I'm just curious how hard it would be to do in HNSW and how that would compare in terms of speed.

yurymalkov commented 3 years ago

Hi @louisabraham

  1. One thing that comes to my mind is that if we access the python data from hnswlib it seems to require getting a GIL lock, making the code effectively single-threaded. We can store the C array memory references, but not sure it will work with numpy mmap (in that case it is not as useful for the scenario). If those problems can be solved it would be an interesting addition and probably can done as a separate space in C++ library (and some changes in bindings).
  2. It seems interesting and worth adding. Probably, the easiest option is to use unix mmap instead of malloc for the lower layer (there was a PR #227 which already looked at it, but had many changing including the api, maybe we can reuse it), though it will not work on windows without additional effort.

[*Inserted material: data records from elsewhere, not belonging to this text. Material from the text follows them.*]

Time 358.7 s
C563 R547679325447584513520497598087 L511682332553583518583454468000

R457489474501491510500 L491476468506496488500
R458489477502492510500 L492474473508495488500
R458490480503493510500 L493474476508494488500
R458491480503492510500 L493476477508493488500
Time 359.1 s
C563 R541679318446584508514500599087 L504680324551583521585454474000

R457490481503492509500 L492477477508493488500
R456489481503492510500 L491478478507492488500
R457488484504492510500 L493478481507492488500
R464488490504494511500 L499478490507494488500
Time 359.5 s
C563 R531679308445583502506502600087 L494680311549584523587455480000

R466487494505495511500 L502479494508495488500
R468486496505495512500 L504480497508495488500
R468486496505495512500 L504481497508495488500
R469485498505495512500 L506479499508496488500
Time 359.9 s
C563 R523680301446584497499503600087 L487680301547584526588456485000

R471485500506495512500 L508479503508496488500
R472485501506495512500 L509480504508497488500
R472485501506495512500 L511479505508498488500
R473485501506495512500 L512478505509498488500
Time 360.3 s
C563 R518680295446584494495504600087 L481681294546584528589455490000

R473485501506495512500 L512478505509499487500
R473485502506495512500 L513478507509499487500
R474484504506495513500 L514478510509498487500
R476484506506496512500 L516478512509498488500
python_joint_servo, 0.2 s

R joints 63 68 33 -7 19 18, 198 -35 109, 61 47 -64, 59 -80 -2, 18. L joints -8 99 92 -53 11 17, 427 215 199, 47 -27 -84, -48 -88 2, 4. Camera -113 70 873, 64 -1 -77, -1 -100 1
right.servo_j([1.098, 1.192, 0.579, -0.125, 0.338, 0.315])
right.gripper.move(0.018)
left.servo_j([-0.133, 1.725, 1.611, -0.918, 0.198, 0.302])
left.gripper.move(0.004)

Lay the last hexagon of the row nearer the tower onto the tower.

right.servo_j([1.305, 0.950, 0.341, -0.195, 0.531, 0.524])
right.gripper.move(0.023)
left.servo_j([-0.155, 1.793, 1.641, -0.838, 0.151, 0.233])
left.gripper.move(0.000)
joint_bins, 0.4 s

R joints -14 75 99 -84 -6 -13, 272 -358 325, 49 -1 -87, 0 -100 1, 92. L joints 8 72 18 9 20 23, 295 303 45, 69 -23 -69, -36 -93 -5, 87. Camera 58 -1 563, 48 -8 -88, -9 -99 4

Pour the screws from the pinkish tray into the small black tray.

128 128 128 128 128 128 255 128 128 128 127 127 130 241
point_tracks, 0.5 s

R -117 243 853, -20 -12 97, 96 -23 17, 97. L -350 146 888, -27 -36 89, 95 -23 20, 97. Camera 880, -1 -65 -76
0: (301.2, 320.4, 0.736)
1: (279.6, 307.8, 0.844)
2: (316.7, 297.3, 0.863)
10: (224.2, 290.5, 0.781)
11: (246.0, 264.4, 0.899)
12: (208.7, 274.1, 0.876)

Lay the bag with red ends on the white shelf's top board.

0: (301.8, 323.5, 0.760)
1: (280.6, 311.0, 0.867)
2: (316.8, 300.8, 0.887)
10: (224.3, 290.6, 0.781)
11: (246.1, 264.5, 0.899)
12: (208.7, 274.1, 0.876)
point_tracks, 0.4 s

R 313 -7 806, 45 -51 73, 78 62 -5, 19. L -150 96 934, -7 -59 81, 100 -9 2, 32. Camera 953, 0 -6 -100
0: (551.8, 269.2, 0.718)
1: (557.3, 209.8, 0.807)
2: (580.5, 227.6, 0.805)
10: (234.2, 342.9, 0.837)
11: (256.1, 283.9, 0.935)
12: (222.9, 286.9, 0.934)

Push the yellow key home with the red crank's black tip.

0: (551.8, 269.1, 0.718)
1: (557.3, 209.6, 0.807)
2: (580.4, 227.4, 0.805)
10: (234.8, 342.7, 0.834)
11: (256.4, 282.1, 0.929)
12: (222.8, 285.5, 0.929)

Concerning what to store - for each read of the data there is a corresponding read of the link list during the search and, in addition, they can be collocated (in case mmap is done within the index), so probably putting them together would not slow down index that much. Something similar (storage of both links and data in the lower level) was studied in [https://proceedings.neurips.cc//paper/2020/file/788d986905533aba051261497ecffcbb-Paper.pdf] (and overall IMO it makes sense to bother insights from the paper).

dbespalov commented 3 years ago

@louisabraham @yurymalkov

I think both of these features would be extremely useful!!

I have recently added pickle support to the python bindings, and the internal data storage of the HierarchicalNSW (NHSW) class, implemented in hnswlag.h, is fresh in my head. Maybe, I can offer some insights here as well.

Data points are stored in data_level0_memory_ array, defined on line 120. The points are stored together with external labels, and links for the first layer (level 0). They are copied into data_level0_memory_ by HNSW methods addPoint and updatePoint on lines 1030 and 833. Access to points in data_level0_memory_ is encapsulated with inline method getDataByInternalId defined on line 151.

One option could be to store point id's in data_level0_memory_, instead of actual data points. These id's would then be used by getDataByInternalId to load points from some external table. In this case, signatures for addPoint and updatePoint would have to change from

void addPoint(const void *data_point, labeltype label) ;
void updatePoint(const void *dataPoint, tableint internalId, float updateNeighborProbability) ;

to something like

 void addPoint(pointtype point_id, labeltype label);
 void updatePoint(pointtype point_id, tableint internalId, float updateNeighborProbability);

I think as long as points are not modified after insertion into the table, synchronization logic from HNSW should work for this case as is. So, maybe the original HNSW class can be extended to implement both features.

jonathangomesselman commented 2 years ago

@dbespalov @yurymalkov @louisabraham

This is an incredibly interesting thread and very relevant to a use case that I am looking into where I am hoping to use an ANN algorithm on a machine with limited RAM. I was wondering if anything ever came of this thread in terms of allowing for memory-mapped files? Thanks in advance for more info!

I am also curious @louisabraham if since creating this thread you have worked with other ANN libraries that accomplish this with similar performance to HNSW (which is pretty sweet!)?

louisabraham commented 2 years ago

Did you have a look at Annoy?

jonathangomesselman commented 2 years ago

I have a bit, but will certainly look more! Were you using the Spotify annoy library?

From looking at the ANN Benchmarks, I was hoping to find one of the stronger performing benchmarks - annoy seems relatively low performing in (Recall/Query speed) and generates a very large on disk index; however, maybe we get these performance hits because annoy is optimized for memory mapping and production characteristics. Eager to dig more into this, thanks @louisabraham!